A 10-mile journey from Ripon to Pateley Bridge, the nearest town; and we never wanted to leave the van. Shutterbugs were furiously at work; the poet within each of us was furiously jolted out of inaction.

The turnoff to Glasshouses, our campsite, began a precipitous descent, studded with quaint English country houses almost torn heartwrenchingly out of a Jane Austen novel. Each house had an immaculately kept garden and flawlessly cobbled stone footpaths – easily every pensioners’ wet dream.

Passing a BnB, one of the more acerbic lads observed that “this was a B last year; the Breakfast only came in this year”.  The whole camp would feature various similar compare and contrasts; the boys come here twice a year, and are adept at spotting discrepancies.

The first was soon evident – the temperature had, unfortunately, decided to be British, and sink below 15 degrees. (Celsius. In Fahrenheit, that would be…cryogenic.) The older boys immediately got the campfire lit, assisted by the inveterate John, the van driver, and so, so much more.

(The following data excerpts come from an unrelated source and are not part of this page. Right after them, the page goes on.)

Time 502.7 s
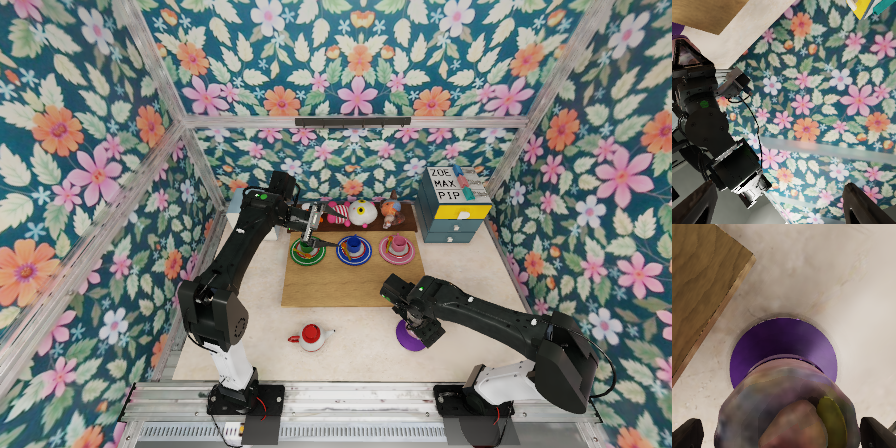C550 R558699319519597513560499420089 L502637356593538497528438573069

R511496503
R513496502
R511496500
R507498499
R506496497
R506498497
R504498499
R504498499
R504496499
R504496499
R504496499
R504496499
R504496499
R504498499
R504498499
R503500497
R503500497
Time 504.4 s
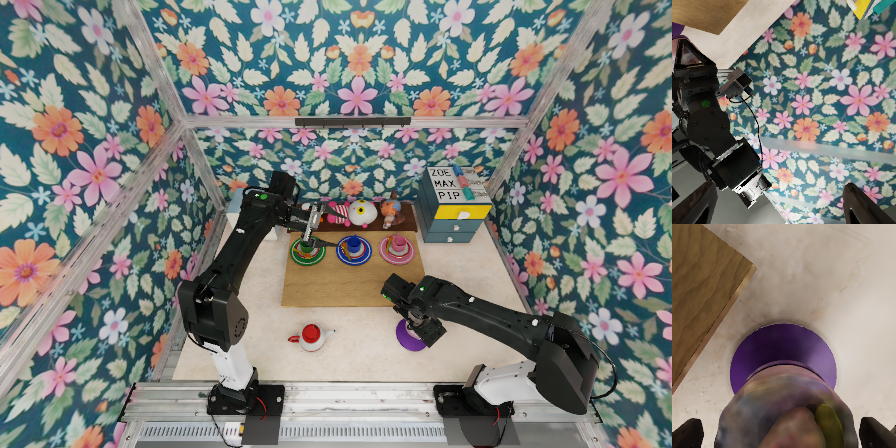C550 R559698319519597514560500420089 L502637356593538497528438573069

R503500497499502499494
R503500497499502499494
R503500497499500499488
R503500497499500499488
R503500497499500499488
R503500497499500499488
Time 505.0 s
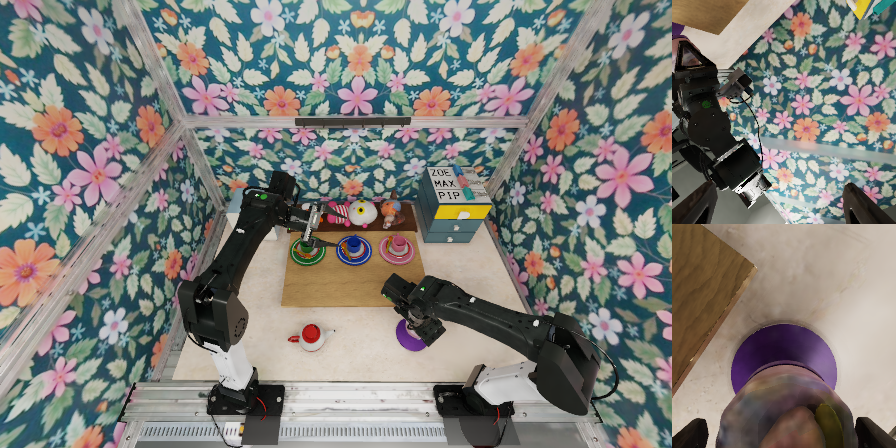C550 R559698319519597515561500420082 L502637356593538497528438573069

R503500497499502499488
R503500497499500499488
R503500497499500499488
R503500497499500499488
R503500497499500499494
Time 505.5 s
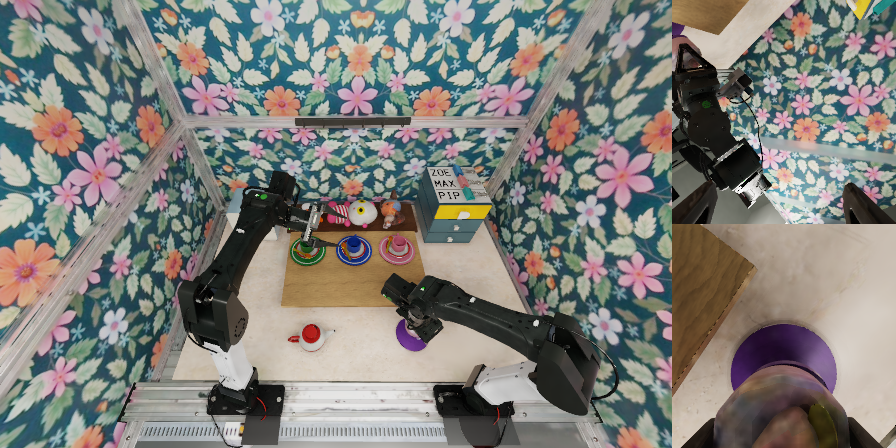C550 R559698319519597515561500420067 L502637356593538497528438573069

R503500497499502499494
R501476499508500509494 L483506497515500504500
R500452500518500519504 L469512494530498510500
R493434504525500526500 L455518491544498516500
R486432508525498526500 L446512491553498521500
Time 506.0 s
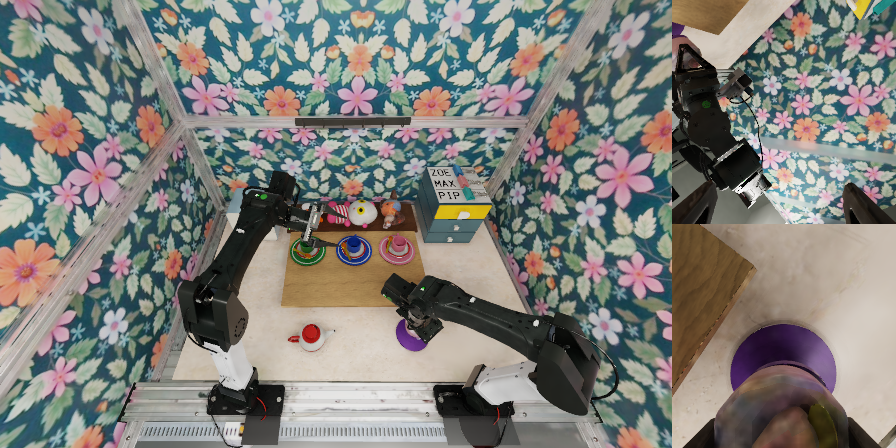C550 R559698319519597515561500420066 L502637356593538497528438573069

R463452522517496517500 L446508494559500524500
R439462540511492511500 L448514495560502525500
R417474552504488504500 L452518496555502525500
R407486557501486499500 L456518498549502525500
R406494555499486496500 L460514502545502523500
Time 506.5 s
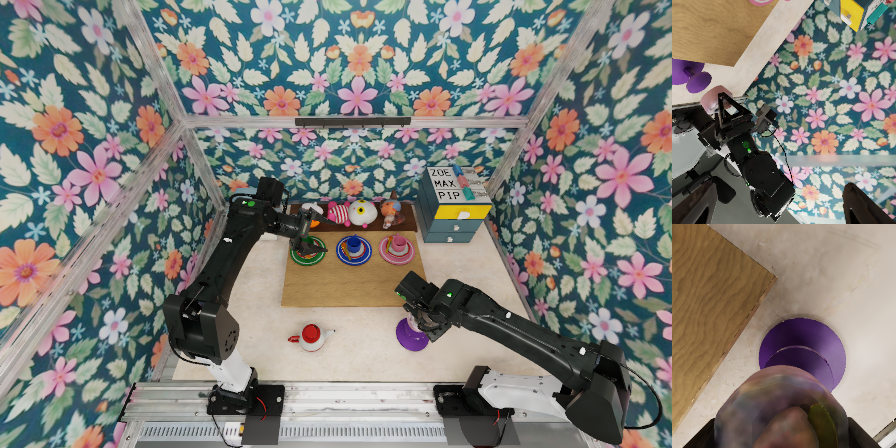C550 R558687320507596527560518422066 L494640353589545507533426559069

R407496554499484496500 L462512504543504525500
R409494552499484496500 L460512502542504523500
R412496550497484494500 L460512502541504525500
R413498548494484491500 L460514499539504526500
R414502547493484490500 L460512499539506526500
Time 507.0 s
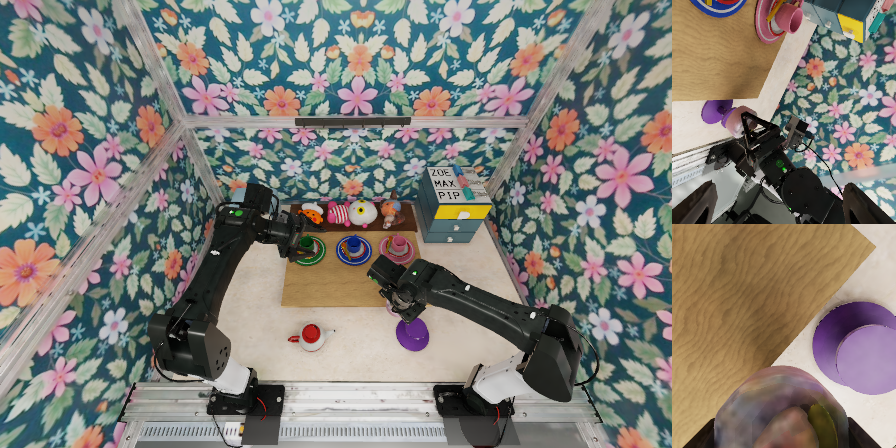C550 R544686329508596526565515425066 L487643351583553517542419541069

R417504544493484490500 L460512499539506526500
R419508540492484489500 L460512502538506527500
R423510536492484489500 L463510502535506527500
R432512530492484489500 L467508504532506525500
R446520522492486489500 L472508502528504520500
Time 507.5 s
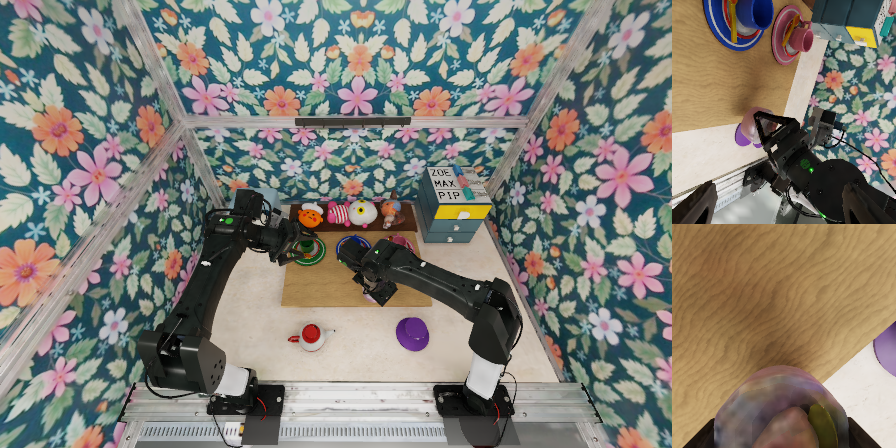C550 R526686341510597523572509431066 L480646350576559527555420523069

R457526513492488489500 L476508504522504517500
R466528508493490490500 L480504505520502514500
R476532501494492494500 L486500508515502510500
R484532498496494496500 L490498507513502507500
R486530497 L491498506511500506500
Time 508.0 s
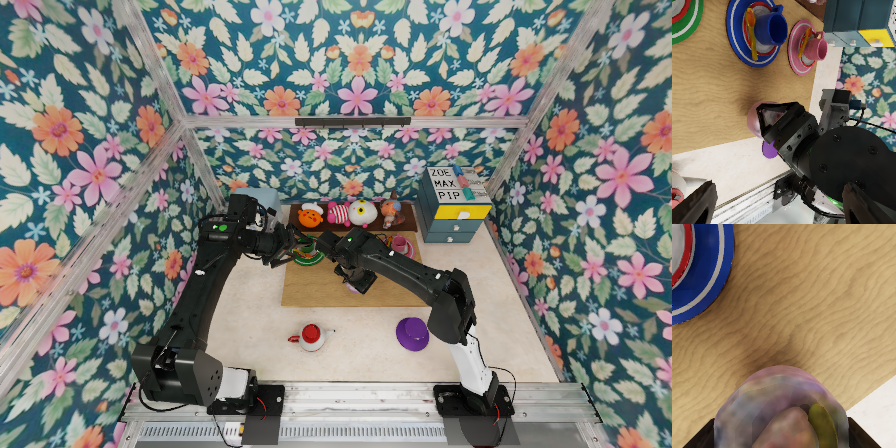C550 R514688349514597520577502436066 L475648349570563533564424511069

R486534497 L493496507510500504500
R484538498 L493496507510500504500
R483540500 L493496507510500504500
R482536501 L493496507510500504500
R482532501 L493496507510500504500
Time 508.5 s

Gan and I were set to work (which was exactly how we had been written into the Script) immediately, readying supper for the boys – a rabidly delicious meal of cookies baked by the Captain’s wife, Mrs Hawkins. After camp setup, the Juniors congregated at the pool table, which many of them belatedly realised they were unable to play; the seniors found refuge around the fire, which, I daresay, lasted until the wee hours of the morning, around which distinctly male ribaldry was witnessed.

Not palatable for the average delicate feminine ear, mind you.